DB<1> $h{A}{B}{C}{D}=1
  DB<2> x \%h
   0  HASH(0x83c71ac)
   'A' => HASH(0x837d50c)
      'B' => HASH(0x83c71e8)
         'C' => HASH(0x83c7218)
            'D' => 1
  DB<3>

Hashes several layers deep were created automatically without any declarations. Autovivification can prevent excessive typing. If Perl did not support autovivification, the structure above would have to be created as follows:

DB<1> %h = (A => {B => {C => {D => 1}}})
  DB<2> x \%h
  0  HASH(0x83caba4)
   'A' => HASH(0x83cfc28)
      'B' => HASH(0x83cab74)
         'C' => HASH(0x83b6110)
            'D' => 1
  DB<3>

File and directory handles

Perl 5.6.1 and newer support autovivification of file and directory handles.[3] Calling open() on an undefined variable will set it to a filehandle. According to perl561delta, "[t]his largely eliminates the need for typeglobs when opening filehandles that must be passed around, as in the following example:

for my $file ( qw(this.conf that.conf) ) {
    my $fin = open_or_throw('<', $file);
    process_conf($fin);
    # no close() needed
}
use Carp;
sub open_or_throw {
    my ($mode, $filename) = @_;
    open my $h, $mode, $filename
        or croak "Could not open '$filename': $!";
    return $h;
}

Emulation in other programming languages

C++

The C++ Standard Library's associative containers (std::unordered_map and std::map) use operator[] to get the value associated to a key. If there is nothing associated to this key, it will construct it and value initialize [4] the value. For simple types like int or float, the value initialization will be zero initialization.
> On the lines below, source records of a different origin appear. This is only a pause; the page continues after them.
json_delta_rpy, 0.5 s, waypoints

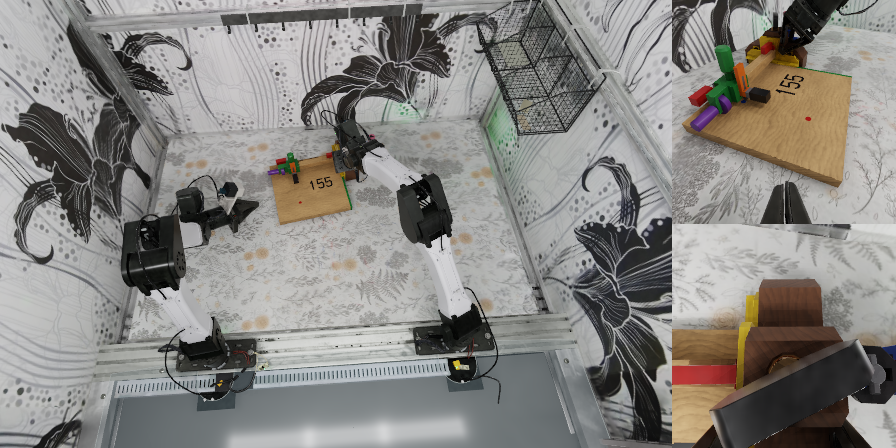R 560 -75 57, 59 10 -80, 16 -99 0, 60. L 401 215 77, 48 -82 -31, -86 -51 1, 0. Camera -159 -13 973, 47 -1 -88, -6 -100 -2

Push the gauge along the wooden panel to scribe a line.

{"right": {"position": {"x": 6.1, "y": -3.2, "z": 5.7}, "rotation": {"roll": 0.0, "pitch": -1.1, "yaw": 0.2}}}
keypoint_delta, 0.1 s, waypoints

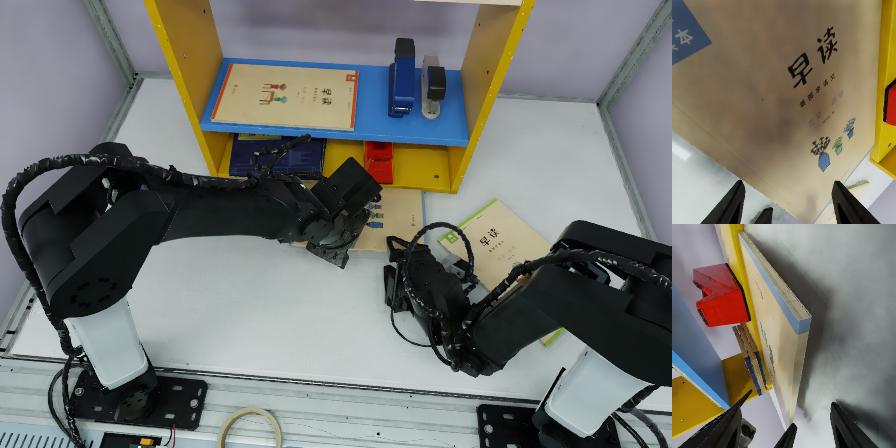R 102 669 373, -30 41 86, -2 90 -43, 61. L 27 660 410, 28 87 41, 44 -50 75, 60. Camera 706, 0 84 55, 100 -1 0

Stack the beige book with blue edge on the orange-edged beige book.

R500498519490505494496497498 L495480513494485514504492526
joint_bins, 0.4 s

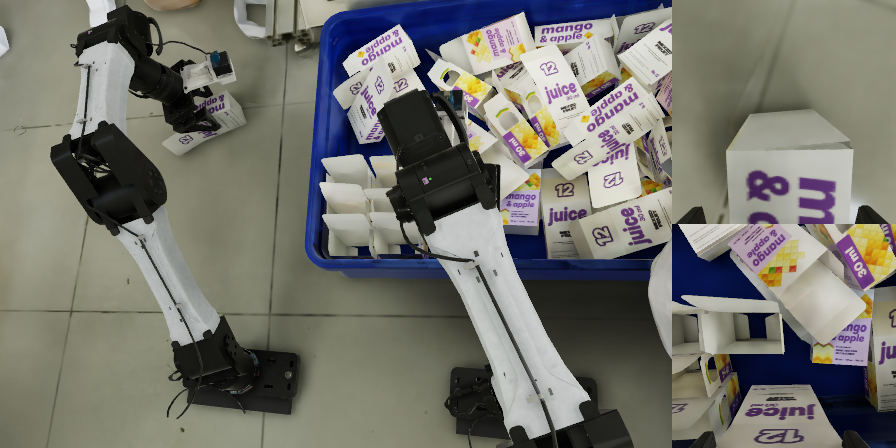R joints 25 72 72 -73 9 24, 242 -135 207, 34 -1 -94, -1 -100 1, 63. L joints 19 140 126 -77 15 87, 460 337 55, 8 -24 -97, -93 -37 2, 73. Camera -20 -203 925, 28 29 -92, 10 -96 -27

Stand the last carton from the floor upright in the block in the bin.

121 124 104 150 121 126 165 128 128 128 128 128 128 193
std::unordered_map<std::string, std::vector<int>> a;
a["the answer"].push_back(42); // Autovivifies the a["the answer"] vector and then appends to it.

Another example of counting occurrences of strings:

std::unordered_map<std::string, int> counts;
while (auto& s = GetNextString()) {
  counts[s]++; // creates counts[s] if it doesn't exist and set to zero, then increment.
}

A similar trick can be achieved with the insert() method, which returns an iterator to the element associated to the key, even if it already exists.

Python

Python's built-in dict class can be subclassed to implement autovivificious dictionaries simply by overriding the __missing__() method that was added to the class in Python v2.5.[5] There are other ways of implementing the behavior,[6][7] but the following is one of the simplest and instances of the class print just like normal Python dictionary objects.

>>> class Tree(dict):
...     def __missing__(self, key):
...         value = self[key] = type(self)()
...         return value

>>> # Common names by class, order, genus, and type-species
>>> common_names = Tree()
>>> common_names['Mammalia']['Primates']['Homo']['H. sapiens'] = 'human being'
>>> common_names
{'Mammalia': {'Primates': {'Homo': {'H. sapiens': 'human being'}}}}

>>> # Famous quotes by play, act, scene, and page
>>> quotes = Tree()
>>> quotes['Hamlet'][1][3][3] = 'This above all: to thine own self be true.'
>>> quotes
{'Hamlet': {1: {3: {3: 'This above all: to thine own self be true.'}}}}

Ruby

Ruby hashes can take a block specifying an object to be returned for non-existing indexes. These can be used to implement autovivificious maps.

irb(main):001:0> tree = proc { Hash.new { |hash, key| hash[key] = tree.call } }
=> #<Proc:0x007fda528749a0@(irb):1>
irb(main):002:0> lupin = tree.call
=> {}
irb(main):003:0> lupin["express"][3] = "stand and deliver"
=> "stand and deliver"
irb(main):004:0> lupin
=> {"express"=>{3=>"stand and deliver"}}

Java

Java Map has a method computeIfAbsent[8] that can be used to emulate autovivificous maps.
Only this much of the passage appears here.